Git Product home page Git Product logo

Comments (18)

dww100 avatar dww100 commented on June 18, 2024

In principle I like this idea a lot.

What does the new database look like?

from easyvvuq.

raar1 avatar raar1 commented on June 18, 2024

My idea is that the database will have a new, single slot for storing the element that is currently being applied.

So when you do my_campaign.set_element(PCESampler()) then Campaign.current_element is set to the newly created PCESampler instance. And since all elements will be forced to implement a .serialize() function (or equivalent), then whenever the campaign saves its state to database, then the exact current state of the element is saved as well.

This means Campaign databases can act as effective "restart" files for the VVUQ workflow. If the sampler only got through 53 runs out of a total of 2700 runs, then it will be reinitialised in whatever manner allows it to continue from that point.

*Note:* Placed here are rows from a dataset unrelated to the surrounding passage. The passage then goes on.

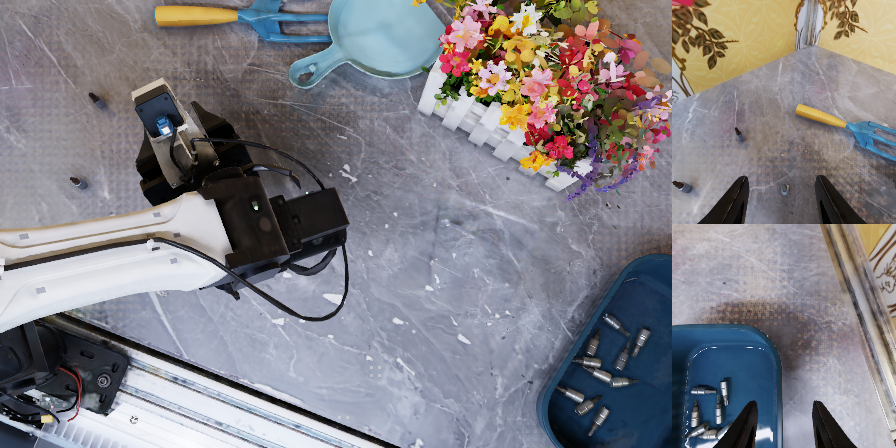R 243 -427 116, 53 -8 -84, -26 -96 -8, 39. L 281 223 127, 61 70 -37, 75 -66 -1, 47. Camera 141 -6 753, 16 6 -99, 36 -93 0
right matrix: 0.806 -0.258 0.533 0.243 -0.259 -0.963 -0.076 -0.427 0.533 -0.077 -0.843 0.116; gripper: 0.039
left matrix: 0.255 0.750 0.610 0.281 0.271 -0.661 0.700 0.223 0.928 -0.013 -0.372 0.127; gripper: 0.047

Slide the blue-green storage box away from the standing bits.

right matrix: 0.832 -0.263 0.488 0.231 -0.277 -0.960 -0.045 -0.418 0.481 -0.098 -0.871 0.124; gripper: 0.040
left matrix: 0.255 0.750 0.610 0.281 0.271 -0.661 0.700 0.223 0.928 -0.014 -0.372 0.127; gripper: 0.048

I expect Analysis elements to have their states similarly stored and loaded from the database.

Campaign objects only have one element slot because only one element can be active at any one time.

from easyvvuq.

raar1 avatar raar1 commented on June 18, 2024

Based on discussions with @dww100 (and on the work of @orbitfold with the DB backend) I think the base element definition will now have three extra functions:

serialize(), deserialize() and is_restartable()

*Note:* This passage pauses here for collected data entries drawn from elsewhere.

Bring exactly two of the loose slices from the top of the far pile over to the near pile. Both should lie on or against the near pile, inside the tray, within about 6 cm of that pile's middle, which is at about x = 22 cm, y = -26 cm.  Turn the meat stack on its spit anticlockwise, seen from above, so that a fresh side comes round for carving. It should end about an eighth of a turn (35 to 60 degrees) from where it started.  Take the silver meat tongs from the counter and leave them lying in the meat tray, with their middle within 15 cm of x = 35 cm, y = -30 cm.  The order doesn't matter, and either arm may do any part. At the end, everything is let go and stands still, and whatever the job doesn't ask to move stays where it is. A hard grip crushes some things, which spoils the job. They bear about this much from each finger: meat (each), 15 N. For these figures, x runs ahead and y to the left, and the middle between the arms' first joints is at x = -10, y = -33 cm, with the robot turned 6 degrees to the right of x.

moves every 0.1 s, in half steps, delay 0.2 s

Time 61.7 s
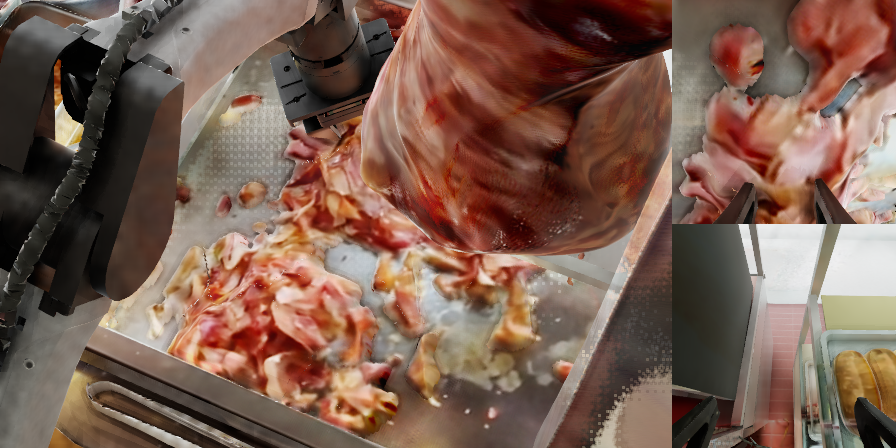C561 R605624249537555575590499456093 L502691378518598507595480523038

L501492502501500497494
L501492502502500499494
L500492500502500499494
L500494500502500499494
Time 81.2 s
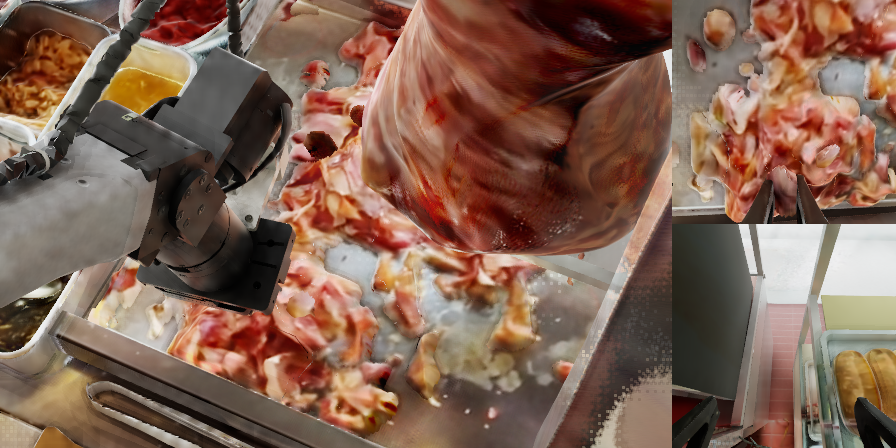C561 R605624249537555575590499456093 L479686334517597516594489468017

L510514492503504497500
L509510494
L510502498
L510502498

The first two are to be used to store the (current) state of the element in the database, and to restart from that stored state if needed. is_restartable() will return a bool to indicate whether it is possible to restart such an element.

It is my expectation that completely stochastic sampling elements should be able to save their state easily (for example, simply how many more draws from the distribution they have left). Similarly, Stochastic Collocation and PCE both seem to generate their nodes/weights in a pre-determined sequence, so such a sampling element should be able to store what iteration it reached, and restart from there.

Most analysis elements, by their very nature, will likely not be restartable. If the HPC job fails half way through an analysis element, the campaign will simply have to start over for the analysis step.

from easyvvuq.

dww100 avatar dww100 commented on June 18, 2024

Should is_restartable be a function or an attribute?

from easyvvuq.

raar1 avatar raar1 commented on June 18, 2024

I was hoping to put it in the element base.py as e.g.

def is_restartable(self):
    raise NotImplementedError

so anyone making a new element is forced to make it return something. I'm not sure how to enforce that if it's just a variable with (presumably) default value.

from easyvvuq.

dww100 avatar dww100 commented on June 18, 2024

My feeling is that by default it should just be is_restartable = False. The assumption being that if you are implementing a one short sampler that you would know what you are doing.

from easyvvuq.

raar1 avatar raar1 commented on June 18, 2024

OK, that's fine by me. But either way we should probably make it consistent with the way versions are handled for elements currently.

from easyvvuq.

dww100 avatar dww100 commented on June 18, 2024

@djgroen You should have a quick review of this to see that it makes sense to you.

from easyvvuq.

dww100 avatar dww100 commented on June 18, 2024

@raar1 I think we should write up something that looks like a design document based on this. The one issue I think I would like clarified is the execute step. My understanding is that this would not be necessary - i.e. I could:

  1. Sample and Encode a load of runs, save Campaign state, finish script.
  2. Run however I want (i.e. hand rolled batch script, FabSim, small Dask script, QCG, whatever).
  3. Recreate Campaign from saved state in new script, run analysis.
  4. Celebrate great victory.

from easyvvuq.

raar1 avatar raar1 commented on June 18, 2024

I agree with drafting the design document. Here's a first stab (very preliminary) at some pseudocode that kind of fits the general idea:

# User defined execution function. Has to accept run_dir (campaign gives it this)
# but doesn't have to use it.
def user_def_exec_fn(run_dir):
    os.system("cd " + run_dir + " && simulation_code\n")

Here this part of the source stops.